« Projects 2008

Flexible Search Method for Structural Motifs in RNA

  • Project number: 202-08-06
  • Students: Isana Vaksler
  • Supervisor: Klara Kedem, Danny Barash

The discovery of non coding RNA (ncRNA) motifs and their role in regulating gene expression has recently attracted considerable attention. The goal is to discover these motifs in a sequence database.

Previous RNA motif search methods start from the primary sequence and only then take into account secondary structure considerations. Since different motifs vary in structure rigidity and in local sequence constraints, there is a need for algorithms and tools that can be fine-tuned according to the searched RNA motif.

We present an RNA motif search tool called STRMS (Structural RNAMotif Search), which takes as input the secondary structure of the query, including local sequence and structure constraints, and a target sequence database. It reports all occurrences of the query in the target, ranked by their similarity to the query, and produces an html file that displays graphical images of the predicted structures for both the query and the candidate hits.

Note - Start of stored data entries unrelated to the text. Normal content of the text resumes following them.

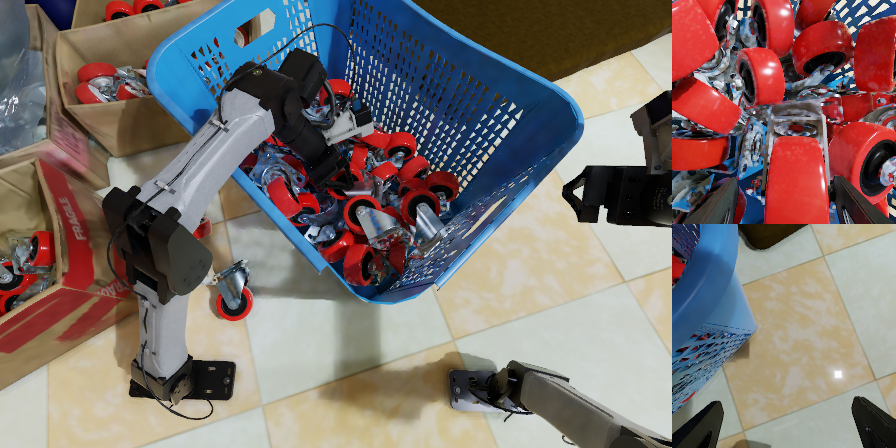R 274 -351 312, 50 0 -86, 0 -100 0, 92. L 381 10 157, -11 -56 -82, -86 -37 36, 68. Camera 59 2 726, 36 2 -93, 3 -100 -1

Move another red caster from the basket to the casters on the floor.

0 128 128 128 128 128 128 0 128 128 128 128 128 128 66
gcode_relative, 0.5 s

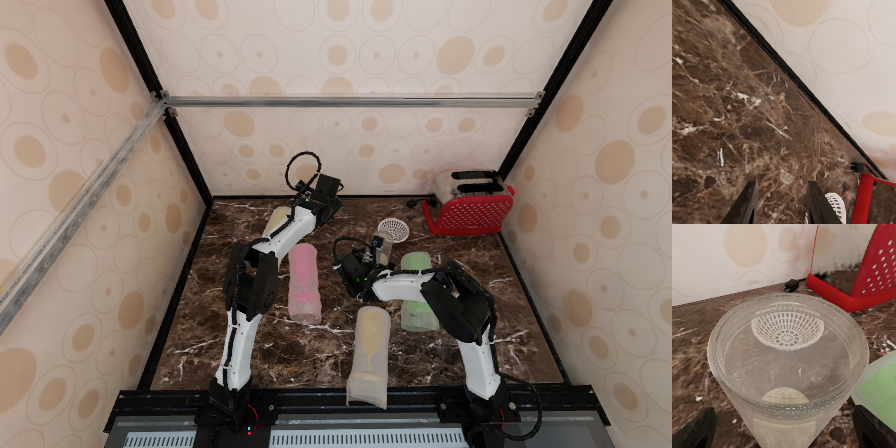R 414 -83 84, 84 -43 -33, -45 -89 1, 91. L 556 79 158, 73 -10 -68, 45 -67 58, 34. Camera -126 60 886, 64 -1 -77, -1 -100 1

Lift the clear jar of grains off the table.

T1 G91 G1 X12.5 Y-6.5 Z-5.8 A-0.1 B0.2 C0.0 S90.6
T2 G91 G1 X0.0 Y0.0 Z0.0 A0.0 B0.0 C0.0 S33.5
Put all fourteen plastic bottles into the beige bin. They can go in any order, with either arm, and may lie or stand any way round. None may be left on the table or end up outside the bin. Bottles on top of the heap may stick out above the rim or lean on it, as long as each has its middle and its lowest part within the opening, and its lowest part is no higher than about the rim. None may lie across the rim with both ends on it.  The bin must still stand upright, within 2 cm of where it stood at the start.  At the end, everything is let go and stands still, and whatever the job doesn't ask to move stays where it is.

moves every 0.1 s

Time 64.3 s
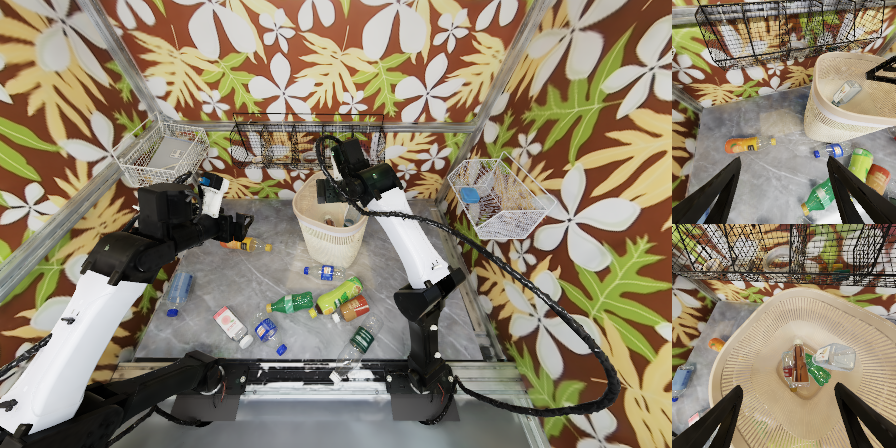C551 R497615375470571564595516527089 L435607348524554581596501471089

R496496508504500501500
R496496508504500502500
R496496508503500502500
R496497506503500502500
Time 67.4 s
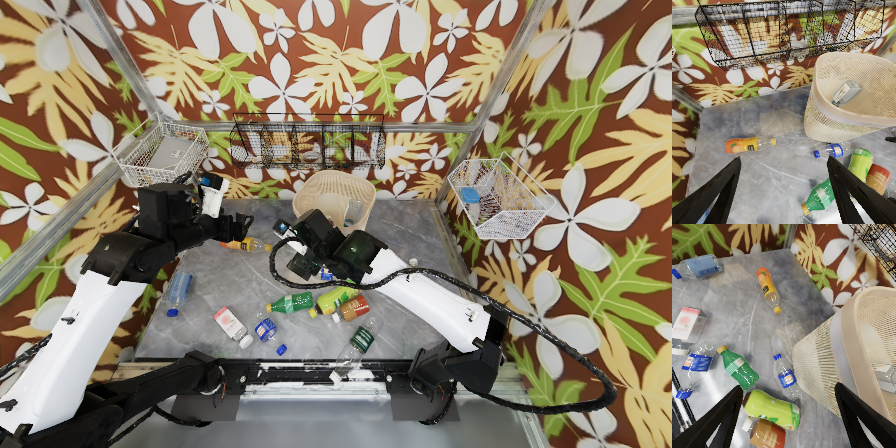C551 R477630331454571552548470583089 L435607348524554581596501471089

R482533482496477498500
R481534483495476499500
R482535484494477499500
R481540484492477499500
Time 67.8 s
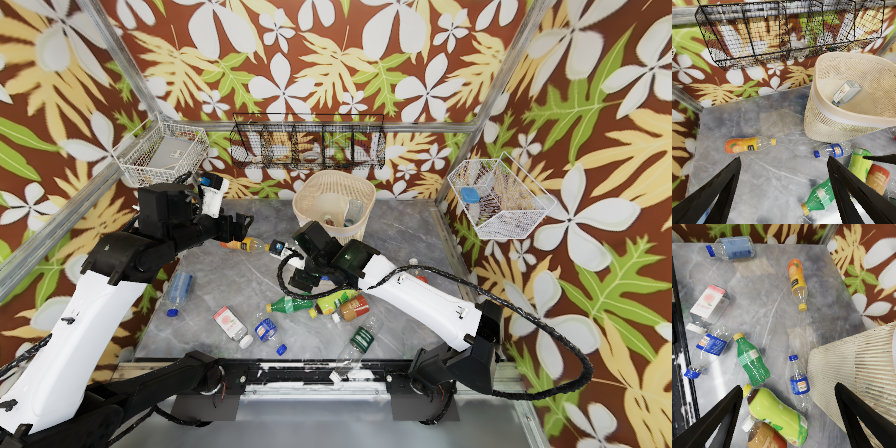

Our tool is flexible and takes into account a large number of sequence options and existence of potential pseudoknots as dictated by specific queries. Our approach combines pre-folding and an O(mn) RNA pattern matching algorithm based on subtree homeomorphism for ordered, rooted trees.

We employed STRMS in search for both new and known RNA motifs (riboswitches and tRNAs) in large target databases. Our results point to a number of additional purine bacterial riboswitch candidates in newly sequenced bacteria, and demonstrate high sensitivity on known riboswitches and tRNAs.